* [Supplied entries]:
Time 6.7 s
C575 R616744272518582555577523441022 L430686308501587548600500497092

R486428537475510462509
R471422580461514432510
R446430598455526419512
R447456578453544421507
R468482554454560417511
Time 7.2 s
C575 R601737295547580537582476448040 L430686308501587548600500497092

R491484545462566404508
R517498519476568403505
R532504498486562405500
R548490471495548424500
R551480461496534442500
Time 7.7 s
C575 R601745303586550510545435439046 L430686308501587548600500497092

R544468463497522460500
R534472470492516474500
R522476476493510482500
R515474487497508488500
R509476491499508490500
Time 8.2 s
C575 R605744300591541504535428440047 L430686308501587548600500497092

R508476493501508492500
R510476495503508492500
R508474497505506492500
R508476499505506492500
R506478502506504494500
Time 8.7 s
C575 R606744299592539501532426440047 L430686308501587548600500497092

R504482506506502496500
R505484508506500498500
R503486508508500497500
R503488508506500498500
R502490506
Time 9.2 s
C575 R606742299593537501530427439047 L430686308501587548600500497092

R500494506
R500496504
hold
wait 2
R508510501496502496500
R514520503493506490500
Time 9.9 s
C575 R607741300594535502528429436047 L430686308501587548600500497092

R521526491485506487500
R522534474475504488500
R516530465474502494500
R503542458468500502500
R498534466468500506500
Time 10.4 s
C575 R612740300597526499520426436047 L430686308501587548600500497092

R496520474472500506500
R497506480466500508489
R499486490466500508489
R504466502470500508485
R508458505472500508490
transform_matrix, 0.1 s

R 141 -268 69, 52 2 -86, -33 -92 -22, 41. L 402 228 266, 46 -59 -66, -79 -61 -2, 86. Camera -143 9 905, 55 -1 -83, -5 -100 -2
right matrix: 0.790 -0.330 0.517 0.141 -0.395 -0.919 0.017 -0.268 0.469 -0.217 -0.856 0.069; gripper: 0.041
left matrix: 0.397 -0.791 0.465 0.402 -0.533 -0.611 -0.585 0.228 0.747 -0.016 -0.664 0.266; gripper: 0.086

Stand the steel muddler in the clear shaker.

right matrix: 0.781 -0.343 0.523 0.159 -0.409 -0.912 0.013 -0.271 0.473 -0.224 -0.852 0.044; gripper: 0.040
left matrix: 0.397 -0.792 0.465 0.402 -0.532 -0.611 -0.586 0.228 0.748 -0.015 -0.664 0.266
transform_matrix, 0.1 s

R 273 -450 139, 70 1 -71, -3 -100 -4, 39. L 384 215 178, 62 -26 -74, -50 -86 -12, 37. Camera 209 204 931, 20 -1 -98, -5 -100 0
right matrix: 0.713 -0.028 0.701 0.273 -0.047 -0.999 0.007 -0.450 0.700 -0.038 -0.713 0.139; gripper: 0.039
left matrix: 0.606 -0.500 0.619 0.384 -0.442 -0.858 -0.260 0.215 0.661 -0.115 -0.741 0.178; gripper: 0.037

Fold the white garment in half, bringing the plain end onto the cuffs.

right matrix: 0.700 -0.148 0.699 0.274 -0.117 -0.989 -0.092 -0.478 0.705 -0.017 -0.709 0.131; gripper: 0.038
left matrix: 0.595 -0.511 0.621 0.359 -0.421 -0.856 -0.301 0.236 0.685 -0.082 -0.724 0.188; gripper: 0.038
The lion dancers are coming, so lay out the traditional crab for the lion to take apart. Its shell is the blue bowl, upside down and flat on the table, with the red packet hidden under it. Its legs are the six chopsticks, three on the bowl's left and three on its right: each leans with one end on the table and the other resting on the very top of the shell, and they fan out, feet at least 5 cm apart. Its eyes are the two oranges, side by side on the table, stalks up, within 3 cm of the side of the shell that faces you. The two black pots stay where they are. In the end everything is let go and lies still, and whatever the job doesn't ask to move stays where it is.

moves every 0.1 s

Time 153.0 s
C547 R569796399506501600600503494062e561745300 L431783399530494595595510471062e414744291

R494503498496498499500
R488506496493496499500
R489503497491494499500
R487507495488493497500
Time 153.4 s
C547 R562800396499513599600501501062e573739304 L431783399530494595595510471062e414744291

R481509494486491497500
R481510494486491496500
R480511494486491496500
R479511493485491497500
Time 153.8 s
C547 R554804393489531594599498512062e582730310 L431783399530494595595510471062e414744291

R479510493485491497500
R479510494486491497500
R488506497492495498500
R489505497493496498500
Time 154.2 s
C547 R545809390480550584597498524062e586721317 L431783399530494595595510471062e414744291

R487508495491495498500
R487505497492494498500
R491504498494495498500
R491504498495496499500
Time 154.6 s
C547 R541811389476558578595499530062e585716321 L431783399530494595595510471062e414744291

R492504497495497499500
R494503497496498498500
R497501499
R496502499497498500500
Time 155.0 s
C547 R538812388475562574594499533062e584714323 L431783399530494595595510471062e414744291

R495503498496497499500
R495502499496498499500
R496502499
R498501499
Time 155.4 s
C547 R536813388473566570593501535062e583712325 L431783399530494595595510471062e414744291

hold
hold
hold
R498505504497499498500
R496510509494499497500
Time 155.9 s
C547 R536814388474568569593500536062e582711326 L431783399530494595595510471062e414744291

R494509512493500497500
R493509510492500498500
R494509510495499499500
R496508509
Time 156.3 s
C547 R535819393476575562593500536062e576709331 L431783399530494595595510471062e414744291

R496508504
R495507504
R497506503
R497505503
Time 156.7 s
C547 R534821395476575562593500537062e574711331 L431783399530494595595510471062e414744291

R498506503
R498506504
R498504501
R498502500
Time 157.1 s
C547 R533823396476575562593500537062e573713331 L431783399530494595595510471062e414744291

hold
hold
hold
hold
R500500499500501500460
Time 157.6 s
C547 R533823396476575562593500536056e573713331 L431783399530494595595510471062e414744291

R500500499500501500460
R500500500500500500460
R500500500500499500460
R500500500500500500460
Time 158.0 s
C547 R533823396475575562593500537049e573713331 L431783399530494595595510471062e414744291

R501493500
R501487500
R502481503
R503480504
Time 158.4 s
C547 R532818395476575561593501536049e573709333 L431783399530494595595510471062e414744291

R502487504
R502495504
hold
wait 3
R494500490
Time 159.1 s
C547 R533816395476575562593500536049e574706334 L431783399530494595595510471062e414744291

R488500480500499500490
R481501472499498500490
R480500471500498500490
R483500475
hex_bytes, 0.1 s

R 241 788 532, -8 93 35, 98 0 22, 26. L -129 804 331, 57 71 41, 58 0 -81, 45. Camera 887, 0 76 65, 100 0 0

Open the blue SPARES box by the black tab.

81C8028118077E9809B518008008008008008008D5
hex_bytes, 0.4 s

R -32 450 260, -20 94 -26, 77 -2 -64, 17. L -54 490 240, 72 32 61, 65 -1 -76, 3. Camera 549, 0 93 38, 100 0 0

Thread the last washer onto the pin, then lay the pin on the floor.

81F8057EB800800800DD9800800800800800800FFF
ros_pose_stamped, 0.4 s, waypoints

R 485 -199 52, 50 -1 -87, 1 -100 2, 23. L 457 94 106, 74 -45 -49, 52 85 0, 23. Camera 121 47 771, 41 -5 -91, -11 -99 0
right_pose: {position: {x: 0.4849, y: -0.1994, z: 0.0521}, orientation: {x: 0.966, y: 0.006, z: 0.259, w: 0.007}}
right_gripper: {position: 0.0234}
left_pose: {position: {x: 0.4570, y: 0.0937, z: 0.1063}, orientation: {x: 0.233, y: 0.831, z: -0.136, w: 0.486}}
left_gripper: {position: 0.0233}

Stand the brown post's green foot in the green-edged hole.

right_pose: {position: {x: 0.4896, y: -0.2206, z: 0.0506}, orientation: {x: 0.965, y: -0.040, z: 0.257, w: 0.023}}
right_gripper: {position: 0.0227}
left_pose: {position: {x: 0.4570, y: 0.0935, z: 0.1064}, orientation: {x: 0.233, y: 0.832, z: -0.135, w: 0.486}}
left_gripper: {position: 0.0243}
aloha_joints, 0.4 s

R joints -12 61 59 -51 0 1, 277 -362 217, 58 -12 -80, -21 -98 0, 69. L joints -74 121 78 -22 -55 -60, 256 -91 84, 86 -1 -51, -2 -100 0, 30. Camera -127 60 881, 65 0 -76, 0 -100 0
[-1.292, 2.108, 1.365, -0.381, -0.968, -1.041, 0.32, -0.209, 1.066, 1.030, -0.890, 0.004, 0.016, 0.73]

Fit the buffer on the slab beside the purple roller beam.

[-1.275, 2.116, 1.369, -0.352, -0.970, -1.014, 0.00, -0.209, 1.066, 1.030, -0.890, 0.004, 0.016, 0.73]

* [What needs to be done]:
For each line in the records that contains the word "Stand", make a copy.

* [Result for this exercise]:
Stand the steel muddler in the clear shaker.
Stand the brown post's green foot in the green-edged hole.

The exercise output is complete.